English Factory Worker
Samuel Slater has been called the "father of the American factory system." He was born in Derbyshire, England on June 9, 1768. The son of a yeoman farmer, Slater went to work at an early age as an apprentice for the owner of a cotton mill. Eventually rising to the position of superintendent, he became intimately familiar with the mill machines designed by Richard Arkwright, a genius whose other advances included using water power to drive his machines and dividing labor among groups of workers.
Sneaky Departure
In 1789, Slater emigrated to the United States. He dreamed of making a fortune by helping to build a textile industry. He did so covertly: British law forbade textile workers to share technological information or to leave the country. Slater set foot in New York in late 1789, having memorized the details of Britain's innovative machines.
Rhode Island Mill
With the support of a Quaker merchant, Moses Brown, Slater built America's first water-powered cotton spinning mill in Pawtucket, Rhode Island. By the end of 1790, it was up and running, with workers walking a treadmill to generate power. By 1791, a waterwheel drove the machinery that carded and spun cotton into thread.

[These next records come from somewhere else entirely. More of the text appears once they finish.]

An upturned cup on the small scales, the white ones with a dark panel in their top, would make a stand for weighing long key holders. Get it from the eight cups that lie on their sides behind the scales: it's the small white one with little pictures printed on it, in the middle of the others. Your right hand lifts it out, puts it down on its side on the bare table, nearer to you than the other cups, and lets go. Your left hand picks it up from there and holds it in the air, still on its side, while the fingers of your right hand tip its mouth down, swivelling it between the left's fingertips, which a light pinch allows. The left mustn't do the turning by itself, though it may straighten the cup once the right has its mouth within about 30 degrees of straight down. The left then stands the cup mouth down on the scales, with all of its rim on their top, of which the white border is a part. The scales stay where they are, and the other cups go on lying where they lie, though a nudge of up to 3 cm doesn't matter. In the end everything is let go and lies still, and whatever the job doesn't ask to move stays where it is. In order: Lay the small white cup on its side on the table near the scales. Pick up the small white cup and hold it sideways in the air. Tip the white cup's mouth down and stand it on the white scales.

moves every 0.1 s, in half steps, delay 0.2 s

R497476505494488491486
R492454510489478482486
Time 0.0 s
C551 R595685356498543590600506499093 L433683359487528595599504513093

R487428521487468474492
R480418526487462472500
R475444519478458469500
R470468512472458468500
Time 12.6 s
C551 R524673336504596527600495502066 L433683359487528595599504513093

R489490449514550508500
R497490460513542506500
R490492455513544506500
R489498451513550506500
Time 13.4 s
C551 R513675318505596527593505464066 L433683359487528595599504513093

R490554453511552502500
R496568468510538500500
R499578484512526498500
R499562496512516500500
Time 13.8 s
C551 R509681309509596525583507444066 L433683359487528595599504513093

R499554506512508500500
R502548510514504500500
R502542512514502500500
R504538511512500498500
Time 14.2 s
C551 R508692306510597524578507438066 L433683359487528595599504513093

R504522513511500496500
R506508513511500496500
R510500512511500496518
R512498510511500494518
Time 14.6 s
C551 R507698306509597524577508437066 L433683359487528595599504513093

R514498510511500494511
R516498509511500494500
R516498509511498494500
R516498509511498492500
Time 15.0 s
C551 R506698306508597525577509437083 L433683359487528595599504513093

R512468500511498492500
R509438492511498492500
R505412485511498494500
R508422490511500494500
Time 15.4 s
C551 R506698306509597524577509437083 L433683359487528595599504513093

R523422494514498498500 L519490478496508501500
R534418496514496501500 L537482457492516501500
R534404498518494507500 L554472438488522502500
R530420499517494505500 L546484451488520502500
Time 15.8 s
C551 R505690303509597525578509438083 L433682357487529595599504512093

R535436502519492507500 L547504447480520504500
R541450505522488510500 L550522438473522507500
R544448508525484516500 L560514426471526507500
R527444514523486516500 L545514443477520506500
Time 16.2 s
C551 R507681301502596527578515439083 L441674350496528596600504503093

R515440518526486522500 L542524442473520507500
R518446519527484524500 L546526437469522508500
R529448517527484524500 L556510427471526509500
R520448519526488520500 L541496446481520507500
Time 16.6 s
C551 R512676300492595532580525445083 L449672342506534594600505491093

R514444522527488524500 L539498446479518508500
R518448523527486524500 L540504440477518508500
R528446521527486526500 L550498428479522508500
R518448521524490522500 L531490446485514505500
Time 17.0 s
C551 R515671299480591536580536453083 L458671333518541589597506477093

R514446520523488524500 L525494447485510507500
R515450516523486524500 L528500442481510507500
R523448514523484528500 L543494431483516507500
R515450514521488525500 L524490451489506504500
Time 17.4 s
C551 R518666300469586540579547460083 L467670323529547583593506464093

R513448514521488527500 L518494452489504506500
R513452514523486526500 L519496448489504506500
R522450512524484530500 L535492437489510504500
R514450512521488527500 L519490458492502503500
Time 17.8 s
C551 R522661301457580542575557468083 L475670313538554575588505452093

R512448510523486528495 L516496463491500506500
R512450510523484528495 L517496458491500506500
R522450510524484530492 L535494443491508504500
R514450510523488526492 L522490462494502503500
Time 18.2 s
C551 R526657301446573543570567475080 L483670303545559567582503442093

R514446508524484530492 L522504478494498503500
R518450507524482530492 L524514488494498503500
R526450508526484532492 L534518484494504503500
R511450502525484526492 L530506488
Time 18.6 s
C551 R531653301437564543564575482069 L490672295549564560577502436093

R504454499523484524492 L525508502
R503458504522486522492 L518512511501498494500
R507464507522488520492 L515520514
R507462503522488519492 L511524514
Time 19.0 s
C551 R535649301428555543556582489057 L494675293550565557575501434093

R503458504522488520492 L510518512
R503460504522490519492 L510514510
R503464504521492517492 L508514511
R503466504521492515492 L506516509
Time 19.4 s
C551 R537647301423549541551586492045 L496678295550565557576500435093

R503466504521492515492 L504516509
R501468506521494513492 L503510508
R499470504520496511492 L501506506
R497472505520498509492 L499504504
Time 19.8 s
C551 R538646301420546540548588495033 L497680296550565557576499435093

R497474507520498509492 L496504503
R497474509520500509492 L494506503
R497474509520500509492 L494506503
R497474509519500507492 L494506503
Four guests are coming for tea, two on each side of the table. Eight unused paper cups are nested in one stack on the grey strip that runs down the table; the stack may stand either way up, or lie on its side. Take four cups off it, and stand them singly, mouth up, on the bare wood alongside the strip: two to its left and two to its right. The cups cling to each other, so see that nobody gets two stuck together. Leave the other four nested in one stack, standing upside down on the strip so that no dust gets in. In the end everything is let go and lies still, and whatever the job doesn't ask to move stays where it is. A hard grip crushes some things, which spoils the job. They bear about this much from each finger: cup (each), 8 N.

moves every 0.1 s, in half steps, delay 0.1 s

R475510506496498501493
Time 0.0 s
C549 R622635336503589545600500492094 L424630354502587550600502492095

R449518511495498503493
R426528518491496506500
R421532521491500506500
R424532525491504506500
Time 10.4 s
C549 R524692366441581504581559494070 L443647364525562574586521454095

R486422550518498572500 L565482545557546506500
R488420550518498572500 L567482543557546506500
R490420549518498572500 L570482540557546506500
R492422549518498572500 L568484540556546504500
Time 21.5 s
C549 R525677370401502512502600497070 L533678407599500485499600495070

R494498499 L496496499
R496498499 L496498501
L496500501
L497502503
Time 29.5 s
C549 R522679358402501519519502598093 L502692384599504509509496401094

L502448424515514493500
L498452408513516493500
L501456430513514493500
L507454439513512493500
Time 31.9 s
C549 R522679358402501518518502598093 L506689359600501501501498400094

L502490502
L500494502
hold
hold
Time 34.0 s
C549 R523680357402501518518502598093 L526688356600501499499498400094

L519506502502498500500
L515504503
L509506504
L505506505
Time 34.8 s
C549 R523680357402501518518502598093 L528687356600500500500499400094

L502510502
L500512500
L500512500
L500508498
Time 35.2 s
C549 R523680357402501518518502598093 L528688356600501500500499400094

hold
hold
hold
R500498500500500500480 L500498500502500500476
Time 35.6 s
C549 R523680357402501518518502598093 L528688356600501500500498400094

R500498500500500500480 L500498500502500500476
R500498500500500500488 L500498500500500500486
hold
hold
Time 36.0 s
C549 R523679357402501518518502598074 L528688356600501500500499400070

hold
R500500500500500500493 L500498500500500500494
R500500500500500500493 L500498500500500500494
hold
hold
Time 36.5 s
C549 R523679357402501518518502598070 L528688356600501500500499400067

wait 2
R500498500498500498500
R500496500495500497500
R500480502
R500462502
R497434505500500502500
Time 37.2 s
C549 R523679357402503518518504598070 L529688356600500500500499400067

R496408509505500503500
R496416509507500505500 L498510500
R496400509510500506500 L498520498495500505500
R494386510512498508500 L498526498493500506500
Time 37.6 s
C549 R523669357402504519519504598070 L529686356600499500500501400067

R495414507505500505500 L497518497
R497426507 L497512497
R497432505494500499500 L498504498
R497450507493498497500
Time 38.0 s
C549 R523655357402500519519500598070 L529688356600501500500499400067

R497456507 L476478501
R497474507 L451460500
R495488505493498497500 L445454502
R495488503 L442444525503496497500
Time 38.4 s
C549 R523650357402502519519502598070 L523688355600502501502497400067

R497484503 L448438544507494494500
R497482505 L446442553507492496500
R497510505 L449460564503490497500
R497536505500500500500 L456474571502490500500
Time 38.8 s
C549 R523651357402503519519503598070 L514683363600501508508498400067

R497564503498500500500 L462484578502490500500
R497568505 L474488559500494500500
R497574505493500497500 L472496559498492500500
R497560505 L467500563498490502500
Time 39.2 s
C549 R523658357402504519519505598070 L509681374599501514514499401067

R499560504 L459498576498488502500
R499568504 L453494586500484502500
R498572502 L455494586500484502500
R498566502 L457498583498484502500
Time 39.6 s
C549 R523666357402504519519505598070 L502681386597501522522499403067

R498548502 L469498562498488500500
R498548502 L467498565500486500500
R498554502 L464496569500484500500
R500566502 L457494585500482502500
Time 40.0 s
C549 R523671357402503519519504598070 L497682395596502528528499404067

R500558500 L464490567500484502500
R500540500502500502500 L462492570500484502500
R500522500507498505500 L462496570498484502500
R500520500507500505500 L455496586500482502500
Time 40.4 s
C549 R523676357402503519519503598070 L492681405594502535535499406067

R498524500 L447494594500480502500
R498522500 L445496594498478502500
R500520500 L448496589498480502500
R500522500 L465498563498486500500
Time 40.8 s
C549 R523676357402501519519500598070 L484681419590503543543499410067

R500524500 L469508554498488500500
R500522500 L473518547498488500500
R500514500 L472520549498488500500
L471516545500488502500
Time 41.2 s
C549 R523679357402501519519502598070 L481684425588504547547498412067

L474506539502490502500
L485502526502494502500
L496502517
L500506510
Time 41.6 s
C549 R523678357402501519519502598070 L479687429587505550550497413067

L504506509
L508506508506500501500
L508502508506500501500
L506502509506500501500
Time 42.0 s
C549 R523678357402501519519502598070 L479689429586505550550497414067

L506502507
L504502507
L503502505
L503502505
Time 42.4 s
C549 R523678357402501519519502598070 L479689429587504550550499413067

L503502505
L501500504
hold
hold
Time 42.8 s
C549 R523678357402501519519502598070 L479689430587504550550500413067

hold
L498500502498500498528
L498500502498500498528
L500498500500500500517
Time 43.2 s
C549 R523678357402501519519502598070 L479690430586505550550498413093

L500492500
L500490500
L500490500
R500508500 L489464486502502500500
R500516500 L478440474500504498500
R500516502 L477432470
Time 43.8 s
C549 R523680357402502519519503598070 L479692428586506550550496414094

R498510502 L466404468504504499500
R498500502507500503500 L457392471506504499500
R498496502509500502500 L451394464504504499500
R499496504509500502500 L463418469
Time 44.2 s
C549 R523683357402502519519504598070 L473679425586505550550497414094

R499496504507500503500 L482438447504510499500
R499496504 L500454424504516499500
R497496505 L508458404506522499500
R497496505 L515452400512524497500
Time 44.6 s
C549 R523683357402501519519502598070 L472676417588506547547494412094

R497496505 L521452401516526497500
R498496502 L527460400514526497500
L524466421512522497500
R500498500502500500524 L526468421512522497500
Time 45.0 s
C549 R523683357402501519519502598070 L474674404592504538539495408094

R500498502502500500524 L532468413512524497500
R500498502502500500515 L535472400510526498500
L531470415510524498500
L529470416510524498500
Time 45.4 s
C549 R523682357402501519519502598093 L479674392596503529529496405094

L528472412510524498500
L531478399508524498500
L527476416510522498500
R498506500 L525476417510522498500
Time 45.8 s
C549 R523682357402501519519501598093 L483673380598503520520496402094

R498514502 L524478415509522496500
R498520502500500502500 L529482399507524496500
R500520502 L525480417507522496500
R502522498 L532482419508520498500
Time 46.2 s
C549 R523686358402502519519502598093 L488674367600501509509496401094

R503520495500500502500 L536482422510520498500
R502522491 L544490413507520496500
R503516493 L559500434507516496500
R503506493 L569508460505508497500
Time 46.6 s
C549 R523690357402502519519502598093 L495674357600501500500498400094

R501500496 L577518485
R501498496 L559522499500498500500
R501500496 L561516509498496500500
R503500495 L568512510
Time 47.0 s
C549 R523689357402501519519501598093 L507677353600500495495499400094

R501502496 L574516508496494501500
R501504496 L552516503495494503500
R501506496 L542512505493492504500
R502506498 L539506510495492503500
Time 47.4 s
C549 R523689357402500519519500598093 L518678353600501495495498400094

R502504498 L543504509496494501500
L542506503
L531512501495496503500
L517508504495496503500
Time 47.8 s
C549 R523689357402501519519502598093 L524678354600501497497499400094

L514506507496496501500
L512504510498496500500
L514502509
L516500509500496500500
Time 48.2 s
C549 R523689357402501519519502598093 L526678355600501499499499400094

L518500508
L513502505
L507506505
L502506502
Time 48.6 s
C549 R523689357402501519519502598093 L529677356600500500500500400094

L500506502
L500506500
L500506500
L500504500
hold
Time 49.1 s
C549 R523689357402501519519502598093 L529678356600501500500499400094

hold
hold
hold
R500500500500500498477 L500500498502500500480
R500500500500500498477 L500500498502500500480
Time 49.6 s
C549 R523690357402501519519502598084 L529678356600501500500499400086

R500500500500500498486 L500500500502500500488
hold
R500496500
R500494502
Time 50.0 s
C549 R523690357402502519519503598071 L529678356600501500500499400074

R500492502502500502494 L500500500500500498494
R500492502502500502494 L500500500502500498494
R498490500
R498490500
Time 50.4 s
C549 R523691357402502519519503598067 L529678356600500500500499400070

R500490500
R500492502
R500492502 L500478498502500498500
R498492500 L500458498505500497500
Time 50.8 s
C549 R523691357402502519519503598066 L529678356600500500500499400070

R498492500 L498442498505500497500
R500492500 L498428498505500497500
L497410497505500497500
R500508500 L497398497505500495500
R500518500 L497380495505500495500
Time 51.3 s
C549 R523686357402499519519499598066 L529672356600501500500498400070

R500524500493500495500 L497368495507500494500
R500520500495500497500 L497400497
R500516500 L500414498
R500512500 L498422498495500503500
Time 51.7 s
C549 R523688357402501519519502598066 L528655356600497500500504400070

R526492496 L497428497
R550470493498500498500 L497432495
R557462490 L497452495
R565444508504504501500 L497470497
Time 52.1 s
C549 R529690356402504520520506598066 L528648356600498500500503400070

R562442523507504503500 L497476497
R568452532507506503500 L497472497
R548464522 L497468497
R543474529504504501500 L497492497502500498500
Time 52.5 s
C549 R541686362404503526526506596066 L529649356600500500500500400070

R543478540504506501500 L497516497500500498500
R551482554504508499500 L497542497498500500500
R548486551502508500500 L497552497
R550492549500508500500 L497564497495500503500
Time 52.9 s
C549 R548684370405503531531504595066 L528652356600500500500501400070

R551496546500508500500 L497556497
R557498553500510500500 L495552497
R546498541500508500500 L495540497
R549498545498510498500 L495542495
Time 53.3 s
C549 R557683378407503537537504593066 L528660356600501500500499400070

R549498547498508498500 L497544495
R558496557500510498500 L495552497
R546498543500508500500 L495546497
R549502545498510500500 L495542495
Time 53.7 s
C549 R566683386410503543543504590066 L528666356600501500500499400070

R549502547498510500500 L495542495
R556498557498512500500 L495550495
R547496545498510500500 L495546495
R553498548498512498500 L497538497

America's Industrial Revolution
Slater employed families, including children, to live and work at the mill site. He quickly attracted workers. In 1803, Slater and his brother built a mill village they called Slatersville, also in Rhode Island. It included a large, modern mill, tenement houses for its workers, and a company store -- a small pocket of industry, a ready-made rural village. Slater's factory system became known as the Rhode Island System. It was soon imitated -- and improved upon by innovators like Francis Cabot Lowell -- throughout New England. Slater died in 1835.